La misma Benhabib se pregunta de qué modo trasladar estas pretensiones morales abstractas a
un marco político dado. O lo que es lo mismo, de qué modo los principios morales como el derecho
a la libertad de expresión, libertad religiosa, de asociación, a la vivienda, a la educación, a la
sanidad… se plasman en marcos jurídicos concretos. Para ella, el derecho de autogobierno es el
principio fundamental que explica el trasvase de derechos morales a legales, por cuanto constituye
el cauce que permite ponerlos en marcha. Ese derecho también explica el grado de variabilidad de
aplicación entre comunidades políticas. La igualdad de género está mucho mejor recogida en la ley
española y sus desarrollos con la ley de paridad que en EEUU, pero peor que en Canadá. Por tanto,
igual de importante que ser sujetos de derechos, es el reconocimiento de que los seres humanos
son creadores de derecho, y únicos responsables de traducir a sus contextos propios, los
principios morales reconocidos en los DDHH. En este sentido, Benhabib sigue a Jünger Habermas,
para quien solo pueden pretender legitimidad aquellas regulaciones que logran el asentimiento de
todos los ciudadanos, tras un proceso legislativo discursivo legalmente constituido. O lo que es lo
mismo, las leyes se constituyen tras una discusión previa en la esfera pública, en la que los
ciudadanos son libres de participar y opinar. El sujeto de derecho no es un sujeto pasivo sino
activo, de ahí que no tenga sentido ninguna ley que se haga a espaldas de los ciudadanos. Sin
democracia, sin sociedad civil libre, los DDHH no serían posibles, pues su puesta en práctica, sus
variaciones culturales, el motor que impulsa su desarrollo y sus cambios, sólo se explican a partir
del principio de autogobierno democrático.

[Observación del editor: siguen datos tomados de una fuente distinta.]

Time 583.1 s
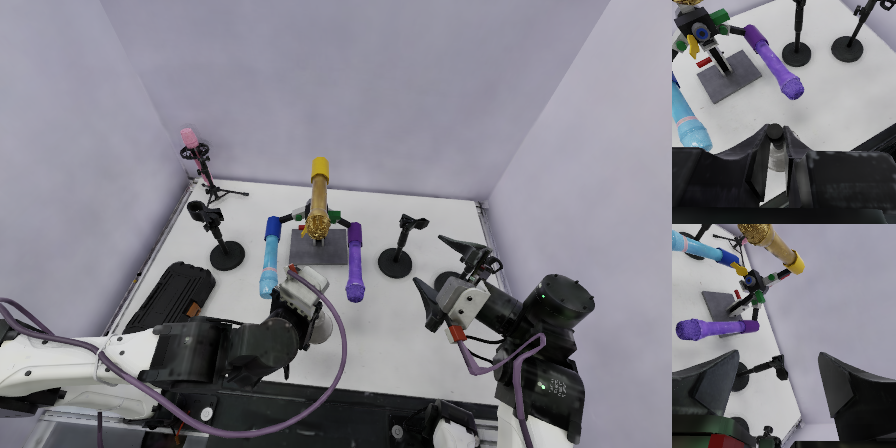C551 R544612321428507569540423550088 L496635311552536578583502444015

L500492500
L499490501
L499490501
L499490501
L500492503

Cristina Lafont añade a estas exigencias, la necesidad de que esos derechos tengan una dimensión
global: para que los DDHH tengan aplicación real y no sean meramente formales, se ha de añadir
una exigencia transnacional a la estatal vigente. La defensa de los intereses particulares de los
Estados y de sus ciudadanos tienen como límite los DDHH, por ello, las instituciones
transnacionales, como el FMI, deberían incluir entre sus estatutos el objetivo de hacer respetar y
promover activamente los DDHH a escala global, puesto que:

[...] En las condiciones actuales de globalización, es cada vez más evidente que las regulaciones
económicas globales adoptadas por ciertos actores no estatales (FMI, OMC, Banco Mundial…)
pueden tener un tremendo impacto en la posibilidad de proteger los derechos humanos a escala
mundial. Ahora bien, si éste es el caso, ¿no es poco plausible sostener que estas instituciones no
tienen ninguna obligación en materia de derechos humanos? Y lo que es peor, ¿cómo puede la
comunidad internacional responsabilizar a los Estados de las consecuencias de regulaciones
globales no está realmente en sus manos determinar? ¿No debería la comunidad internacional
exigir responsabilidades a aquellos actores cuyas decisiones y acciones impiden la protección de
los derechos humanos, tanto si son Estados como si no lo son, en lugar de exigir
responsabilidades a los Estados por decisiones y acciones que no están bajo su control.

LECTURA OBLIGATORIA: Benhabib, S., “Otro universalismo: Sobre la unidad y


diversidad de los derechos humanos”.